An important element of MPCER's vision has been a focus on scaling up, or transferring what has been learned locally to regional and global settings. Today,
MPCER researchers are working throughout the United States and in places that are as far flung as
the Mariana Islands, a group of islands found south of Japan in the Pacific
Ocean that form a Commonwealth of the United States.

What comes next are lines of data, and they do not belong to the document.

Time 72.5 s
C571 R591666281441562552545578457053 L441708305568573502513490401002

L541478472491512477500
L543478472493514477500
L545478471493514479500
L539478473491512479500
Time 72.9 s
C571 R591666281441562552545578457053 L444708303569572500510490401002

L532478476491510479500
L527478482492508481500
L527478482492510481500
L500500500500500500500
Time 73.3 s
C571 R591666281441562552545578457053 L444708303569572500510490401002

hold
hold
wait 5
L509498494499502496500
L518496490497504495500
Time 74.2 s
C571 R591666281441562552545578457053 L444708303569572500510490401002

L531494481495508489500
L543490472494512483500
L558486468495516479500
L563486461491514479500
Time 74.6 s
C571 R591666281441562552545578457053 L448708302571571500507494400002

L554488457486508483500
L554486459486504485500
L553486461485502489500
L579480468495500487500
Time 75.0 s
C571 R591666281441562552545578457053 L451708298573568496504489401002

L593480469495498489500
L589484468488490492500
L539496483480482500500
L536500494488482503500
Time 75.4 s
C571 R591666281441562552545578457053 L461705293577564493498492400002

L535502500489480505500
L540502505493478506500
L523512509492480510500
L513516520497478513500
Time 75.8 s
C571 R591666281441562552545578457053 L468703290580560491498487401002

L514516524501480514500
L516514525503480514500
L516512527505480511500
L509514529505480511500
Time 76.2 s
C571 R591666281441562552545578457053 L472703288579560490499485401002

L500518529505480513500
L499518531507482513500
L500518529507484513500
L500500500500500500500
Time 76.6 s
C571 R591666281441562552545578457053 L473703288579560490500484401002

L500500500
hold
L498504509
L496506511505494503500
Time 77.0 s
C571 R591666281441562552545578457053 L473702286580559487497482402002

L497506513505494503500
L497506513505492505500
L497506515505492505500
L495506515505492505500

Building research and education infrastructure
As the MPCER grew, it became clear that
important infrastructure was needed to not only address pressing research questions,
but also to improve educational opportunities and workforce development. As the result of collaboration
with other institutions and organizations, the MPCER has been instrumental in
creating facilities and services that support research and education, including
the Merriam-Powell Research Station, Colorado Plateau Biodiversity Center, and
the Geospatial Research and Information Laboratory. Additionally, MPCER is
affiliated with a wide range of partners that provide critical support to the
research and educational communities.
is a theme that runs through all of MPCER’s efforts, including its emphasis on
cross-disciplinary research and program and project development. Importantly,
the MPCER fosters collaborations among not only scientists, but also public and
private land managers and educators. The Southwest Experimental Garden Array, or SEGA, is a good example of the
MPCER’s cooperative approach. The 10 gardens in the array will be established
in partnership with the Arboretum at Flagstaff, National Forest Service,
National Park Service, Babbitt Ranches, The Nature Conservancy, and Walnut
Creek Center for Education and Research.
MPCER takes its name and its inspiration from two pioneering researchers: C. Hart
Merriam, who developed the life zone concept for
describing areas with similar plants and animals on the basis of observations
made while doing surveys on northern Arizona’s San Francisco Peaks, and John Wesley Powell, who led the first expedition to
successfully navigate and survey the Colorado River through Grand Canyon. In
honor of the contributions of both of these outstanding scientists, the MPCER
seeks to carry on their tradition of bold scientific inquiry and practice of
working with many different people to help advance all people.